Among 254 participants, 205 (87.6±6.0 years) were in the PAC and 49 (85.2±6.0 years) in the control group. PAC for more than two weeks significantly decreased 90-day ER visits (odds ratio [OR] 0.21, 95% confidence interval [CI] 0.10–0.43; p = 0.024), readmissions (OR 0.30, 95% CI 0.16–0.56; p < 0.001), and mortality (OR 0.20, 95% CI 0.04–0.87; p = 0.032). Having problems in self-care was an independent risk factor for 90-day ER visits (OR 2.11, 95% CI 1.17–3.78; p = 0.012), and having problems in usual activities was an independent risk factor for 90-day readmissions (OR 2.69, 95% CI 1.53–4.72; p = 0.001) and mortality (OR 3.16, 95% CI 1.16–8.63; p = 0.024).
PAC program for more than two weeks could have beneficial effects on decreasing ER visits, readmissions, and mortality after an acute illness in frail older patients. Those who perceived severe problems in self-care and usual activities had a higher risk of subsequent adverse outcomes.
ClinicalTrials.gov NCT Identifier: NCT05452395.
Citation: Lee M-C, Wu T-Y, Huang S-J, Chen Y-M, Hsiao S-H, Tsai C-Y (2023) Post-acute care for frail older people decreases 90-day emergency room visits, readmissions and mortality: An interventional study. PLoS ONE 18(1): e0279654. https://doi.org/10.1371/journal.pone.0279654
Editor: Yoshihiro Fukumoto, Kurume University School of Medicine, JAPAN
Received: July 18, 2022; Accepted: December 12, 2022; Published: January 6, 2023
Copyright: © 2023 Lee et al. This is an open access article distributed under the terms of the Creative Commons Attribution License, which permits unrestricted use, distribution, and reproduction in any medium, provided the original author and source are credited.
Data Availability: All relevant data are within the paper and its Supporting Information files.

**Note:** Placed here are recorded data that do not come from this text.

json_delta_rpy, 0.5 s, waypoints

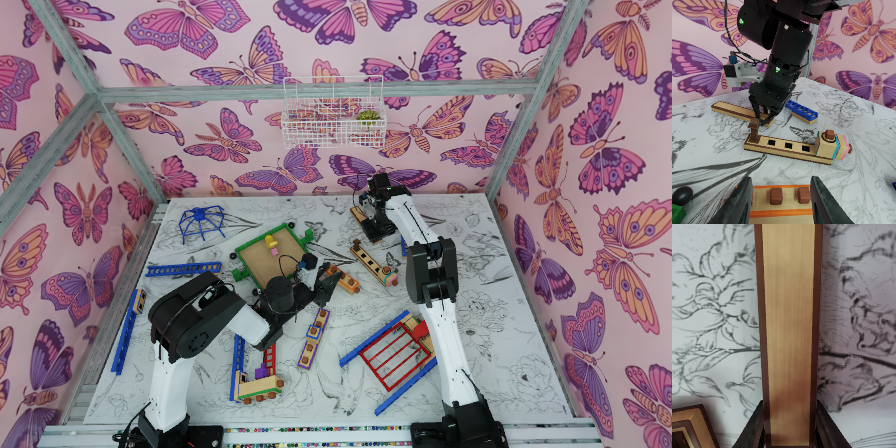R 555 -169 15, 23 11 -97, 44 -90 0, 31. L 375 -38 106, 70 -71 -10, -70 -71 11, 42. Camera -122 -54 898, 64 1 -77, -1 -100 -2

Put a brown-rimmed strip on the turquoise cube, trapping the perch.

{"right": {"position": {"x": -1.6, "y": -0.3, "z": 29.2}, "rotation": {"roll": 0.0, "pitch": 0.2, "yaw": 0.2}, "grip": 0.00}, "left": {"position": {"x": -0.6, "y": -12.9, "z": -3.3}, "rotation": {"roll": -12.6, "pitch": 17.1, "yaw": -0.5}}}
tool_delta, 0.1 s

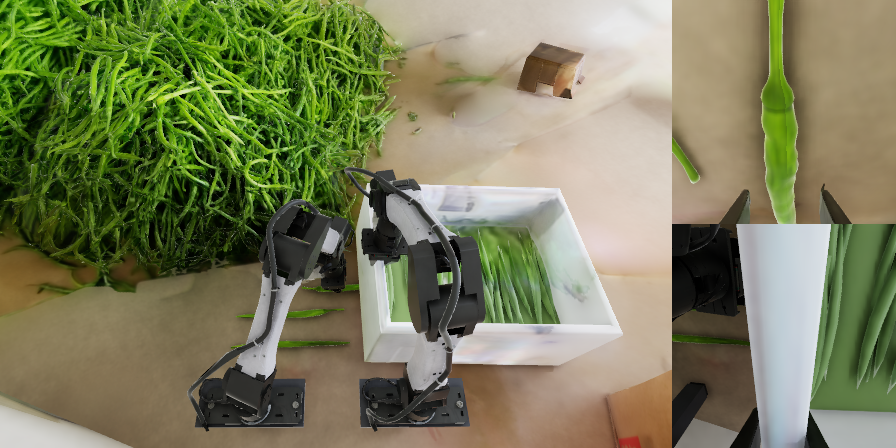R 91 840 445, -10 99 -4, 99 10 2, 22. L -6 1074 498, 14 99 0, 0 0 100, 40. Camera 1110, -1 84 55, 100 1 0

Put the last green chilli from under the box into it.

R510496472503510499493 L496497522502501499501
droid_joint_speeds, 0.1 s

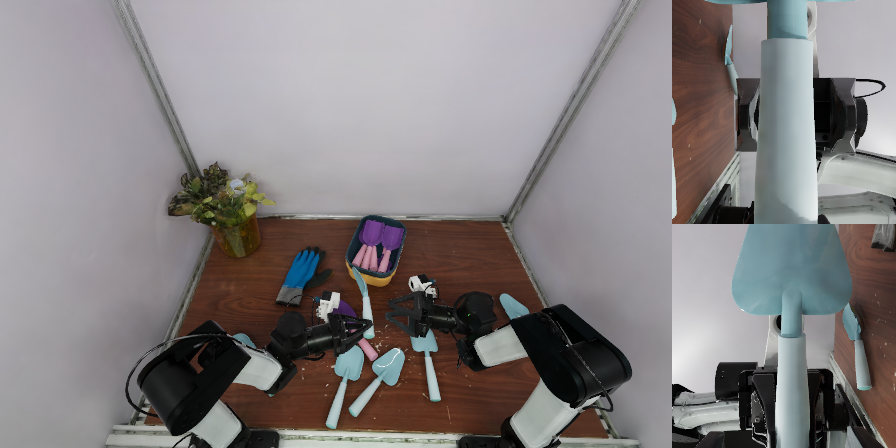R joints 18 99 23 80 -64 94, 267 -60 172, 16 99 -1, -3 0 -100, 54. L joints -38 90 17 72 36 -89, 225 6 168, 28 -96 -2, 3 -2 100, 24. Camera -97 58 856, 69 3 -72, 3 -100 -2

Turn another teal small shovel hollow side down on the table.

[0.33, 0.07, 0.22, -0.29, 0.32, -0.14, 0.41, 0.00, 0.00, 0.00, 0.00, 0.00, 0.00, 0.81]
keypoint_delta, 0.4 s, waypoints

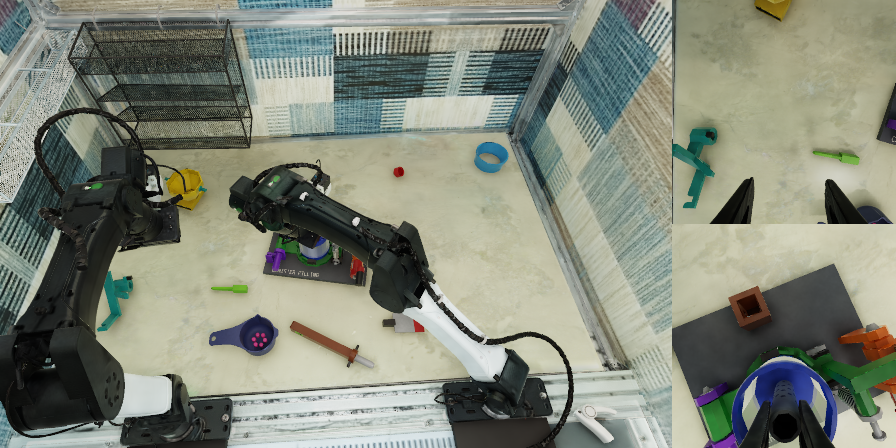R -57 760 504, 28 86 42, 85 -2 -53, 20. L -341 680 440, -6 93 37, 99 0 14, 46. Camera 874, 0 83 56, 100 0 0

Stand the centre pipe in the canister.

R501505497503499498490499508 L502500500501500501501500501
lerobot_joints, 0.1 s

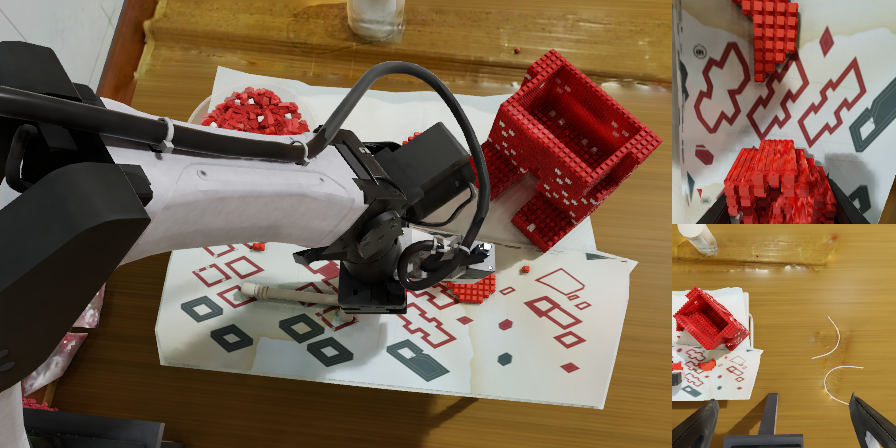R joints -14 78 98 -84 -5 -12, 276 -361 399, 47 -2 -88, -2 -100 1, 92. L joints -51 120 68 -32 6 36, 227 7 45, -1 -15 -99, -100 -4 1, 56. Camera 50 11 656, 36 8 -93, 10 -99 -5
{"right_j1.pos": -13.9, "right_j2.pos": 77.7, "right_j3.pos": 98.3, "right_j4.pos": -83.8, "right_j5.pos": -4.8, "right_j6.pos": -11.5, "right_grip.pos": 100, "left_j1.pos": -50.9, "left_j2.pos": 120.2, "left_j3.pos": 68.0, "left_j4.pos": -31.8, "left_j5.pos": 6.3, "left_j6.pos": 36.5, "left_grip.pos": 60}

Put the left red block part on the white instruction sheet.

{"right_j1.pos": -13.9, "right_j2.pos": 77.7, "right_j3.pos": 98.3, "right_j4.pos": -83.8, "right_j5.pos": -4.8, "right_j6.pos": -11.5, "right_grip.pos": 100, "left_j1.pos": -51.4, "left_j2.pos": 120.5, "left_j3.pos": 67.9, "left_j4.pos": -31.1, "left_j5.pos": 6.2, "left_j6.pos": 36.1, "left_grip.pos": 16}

Funding: This study was supported by grant from Department of Health, Taipei City Government, Taipei, Taiwan (10901-62-067). The funders had no role in study design, data collection and analysis, decision to publish, or preparation of the manuscript.
Competing interests: The authors have declared that no competing interests exist.
Abbreviations: ADL, activities of daily living; CAM, Confusion Assessment Method; CFS, Clinical Frailty Scale; CGA, comprehensive geriatric assessment; CKD, chronic kidney disease; COPD, chronic obstructive pulmonary disease; EQ-5D, EuroQol-5 dimension; ER, emergency room; GDS-5, Geriatric Depression Scale-5 Item; HPAC, home-based post-acute care; IADL, instrumental activities of daily living; IPAC, inpatient-based post-acute care; MNA, mini Nutritional Assessment; PAC, post-acute care; SPMSQ, Short Portable Mental State Questionnaire; STEADI, Stop Elderly Accidents, Deaths, and Injuries
Frail older adults are vulnerable to a minor stress event . They could experience tremendous health declines [2,3]. Previous studies have shown that frail older persons had higher risk of having hospitalization-associated disability than those without frailty [4–9].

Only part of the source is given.